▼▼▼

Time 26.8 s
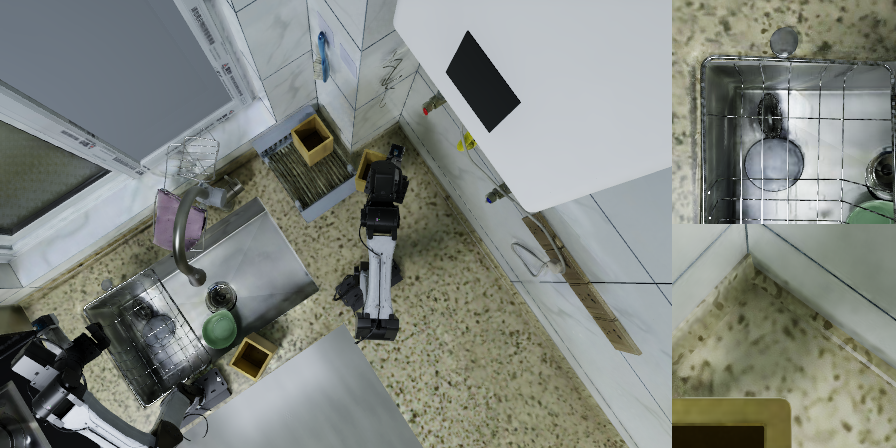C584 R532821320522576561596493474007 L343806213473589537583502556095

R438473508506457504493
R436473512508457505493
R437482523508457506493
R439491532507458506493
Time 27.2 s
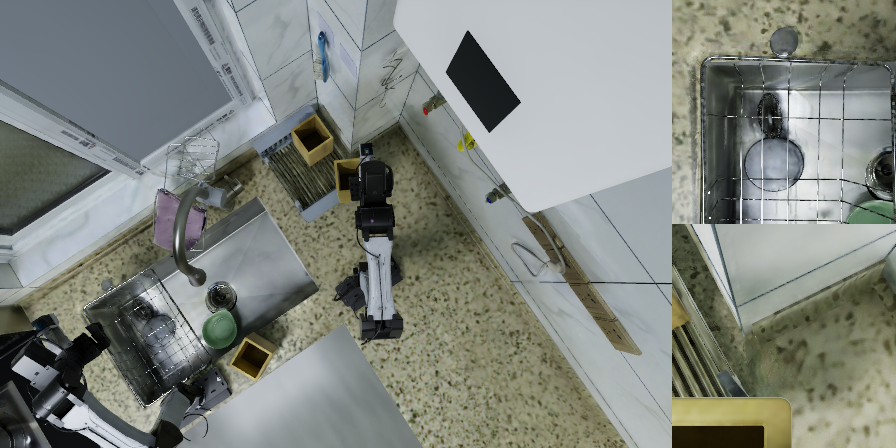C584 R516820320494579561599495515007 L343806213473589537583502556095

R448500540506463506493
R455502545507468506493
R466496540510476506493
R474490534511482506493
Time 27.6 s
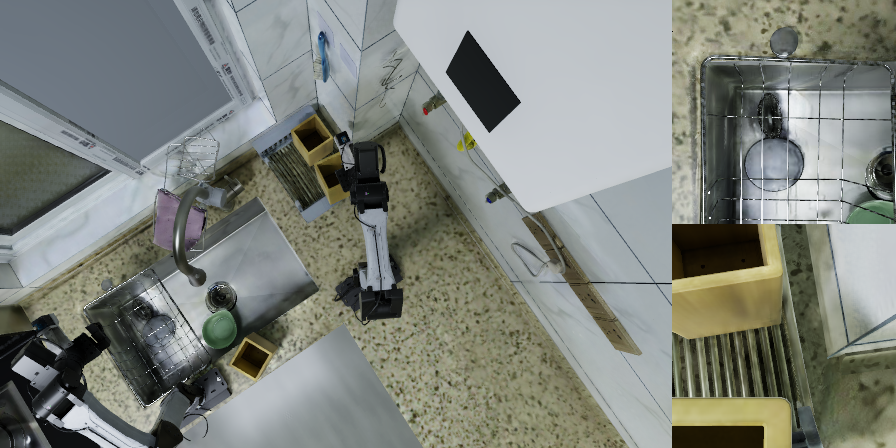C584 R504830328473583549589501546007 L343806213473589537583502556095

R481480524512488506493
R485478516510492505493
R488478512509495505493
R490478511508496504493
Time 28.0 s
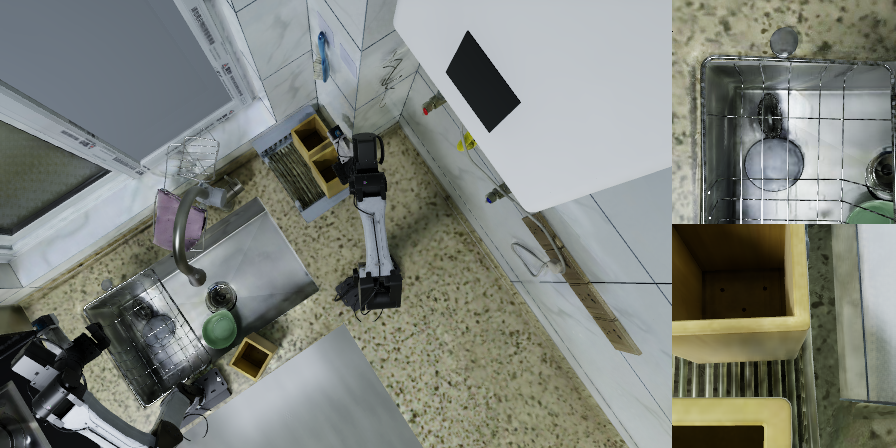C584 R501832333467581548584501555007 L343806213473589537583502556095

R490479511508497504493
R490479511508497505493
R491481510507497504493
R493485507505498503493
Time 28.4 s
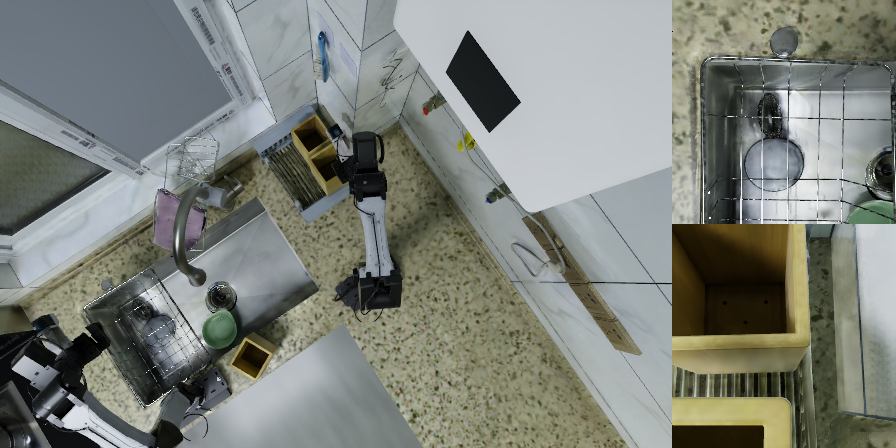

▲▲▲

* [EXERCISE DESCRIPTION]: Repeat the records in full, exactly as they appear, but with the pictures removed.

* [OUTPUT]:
Time 26.8 s
C584 R532821320522576561596493474007 L343806213473589537583502556095

R438473508506457504493
R436473512508457505493
R437482523508457506493
R439491532507458506493
Time 27.2 s
C584 R516820320494579561599495515007 L343806213473589537583502556095

R448500540506463506493
R455502545507468506493
R466496540510476506493
R474490534511482506493
Time 27.6 s
C584 R504830328473583549589501546007 L343806213473589537583502556095

R481480524512488506493
R485478516510492505493
R488478512509495505493
R490478511508496504493
Time 28.0 s
C584 R501832333467581548584501555007 L343806213473589537583502556095

R490479511508497504493
R490479511508497505493
R491481510507497504493
R493485507505498503493
Time 28.4 s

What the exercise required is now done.